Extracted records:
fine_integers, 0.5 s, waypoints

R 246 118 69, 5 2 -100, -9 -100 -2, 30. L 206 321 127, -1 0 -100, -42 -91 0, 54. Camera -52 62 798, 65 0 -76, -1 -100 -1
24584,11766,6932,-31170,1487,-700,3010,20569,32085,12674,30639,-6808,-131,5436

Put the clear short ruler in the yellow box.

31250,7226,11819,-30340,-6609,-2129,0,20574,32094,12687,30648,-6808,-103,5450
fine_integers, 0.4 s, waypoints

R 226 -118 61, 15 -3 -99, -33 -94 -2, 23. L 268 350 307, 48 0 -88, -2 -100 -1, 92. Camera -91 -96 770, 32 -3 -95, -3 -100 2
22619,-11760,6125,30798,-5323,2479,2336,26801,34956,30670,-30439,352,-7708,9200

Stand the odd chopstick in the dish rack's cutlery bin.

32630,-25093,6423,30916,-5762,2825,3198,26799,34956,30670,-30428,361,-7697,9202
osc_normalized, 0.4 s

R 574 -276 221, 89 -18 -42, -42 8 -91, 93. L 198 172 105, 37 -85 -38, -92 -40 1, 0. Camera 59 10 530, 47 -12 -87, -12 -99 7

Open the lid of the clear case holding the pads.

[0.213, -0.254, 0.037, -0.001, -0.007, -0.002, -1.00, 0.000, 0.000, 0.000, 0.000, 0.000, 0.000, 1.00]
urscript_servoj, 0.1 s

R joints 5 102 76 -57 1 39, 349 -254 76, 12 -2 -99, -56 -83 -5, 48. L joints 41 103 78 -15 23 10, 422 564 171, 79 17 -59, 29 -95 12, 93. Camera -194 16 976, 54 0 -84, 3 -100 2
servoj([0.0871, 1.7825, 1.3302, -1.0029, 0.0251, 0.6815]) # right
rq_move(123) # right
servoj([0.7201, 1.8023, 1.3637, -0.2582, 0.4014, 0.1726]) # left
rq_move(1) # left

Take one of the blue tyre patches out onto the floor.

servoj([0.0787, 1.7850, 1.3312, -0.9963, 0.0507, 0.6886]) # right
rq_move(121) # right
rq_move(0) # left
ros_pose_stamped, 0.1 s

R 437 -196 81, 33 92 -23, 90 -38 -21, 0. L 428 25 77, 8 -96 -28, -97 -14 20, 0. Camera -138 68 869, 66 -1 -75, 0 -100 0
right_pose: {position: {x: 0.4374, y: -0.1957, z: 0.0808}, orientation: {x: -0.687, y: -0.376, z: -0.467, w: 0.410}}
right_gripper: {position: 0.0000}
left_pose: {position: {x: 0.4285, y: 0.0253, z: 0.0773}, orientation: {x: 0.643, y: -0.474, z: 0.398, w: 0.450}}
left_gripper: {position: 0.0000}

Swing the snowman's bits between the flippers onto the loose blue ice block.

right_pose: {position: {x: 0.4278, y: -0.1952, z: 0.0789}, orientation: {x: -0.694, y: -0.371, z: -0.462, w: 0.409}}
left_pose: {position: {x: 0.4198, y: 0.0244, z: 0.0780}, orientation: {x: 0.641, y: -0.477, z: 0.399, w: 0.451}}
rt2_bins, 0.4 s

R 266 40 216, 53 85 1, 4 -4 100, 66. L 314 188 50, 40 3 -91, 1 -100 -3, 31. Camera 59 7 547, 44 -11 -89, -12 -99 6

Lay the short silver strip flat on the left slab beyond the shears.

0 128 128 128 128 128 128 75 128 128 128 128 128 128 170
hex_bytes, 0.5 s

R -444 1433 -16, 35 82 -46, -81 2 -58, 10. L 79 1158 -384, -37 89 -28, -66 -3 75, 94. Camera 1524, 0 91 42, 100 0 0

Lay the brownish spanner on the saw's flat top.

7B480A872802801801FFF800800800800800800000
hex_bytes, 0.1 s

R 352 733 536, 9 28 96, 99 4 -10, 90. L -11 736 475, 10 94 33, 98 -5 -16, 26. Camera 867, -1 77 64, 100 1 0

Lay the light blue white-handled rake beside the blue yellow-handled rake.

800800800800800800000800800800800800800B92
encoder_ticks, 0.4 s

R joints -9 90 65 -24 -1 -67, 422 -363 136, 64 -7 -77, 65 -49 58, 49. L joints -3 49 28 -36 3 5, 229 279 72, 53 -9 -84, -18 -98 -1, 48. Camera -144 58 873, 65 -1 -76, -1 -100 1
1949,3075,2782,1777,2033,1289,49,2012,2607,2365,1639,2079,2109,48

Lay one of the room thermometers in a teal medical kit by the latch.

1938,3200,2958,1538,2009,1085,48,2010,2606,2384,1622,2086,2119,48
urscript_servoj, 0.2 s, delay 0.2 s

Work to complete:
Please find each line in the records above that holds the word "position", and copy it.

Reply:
right_pose: {position: {x: 0.4374, y: -0.1957, z: 0.0808}, orientation: {x: -0.687, y: -0.376, z: -0.467, w: 0.410}}
right_gripper: {position: 0.0000}
left_pose: {position: {x: 0.4285, y: 0.0253, z: 0.0773}, orientation: {x: 0.643, y: -0.474, z: 0.398, w: 0.450}}
left_gripper: {position: 0.0000}
right_pose: {position: {x: 0.4278, y: -0.1952, z: 0.0789}, orientation: {x: -0.694, y: -0.371, z: -0.462, w: 0.409}}
left_pose: {position: {x: 0.4198, y: 0.0244, z: 0.0780}, orientation: {x: 0.641, y: -0.477, z: 0.399, w: 0.451}}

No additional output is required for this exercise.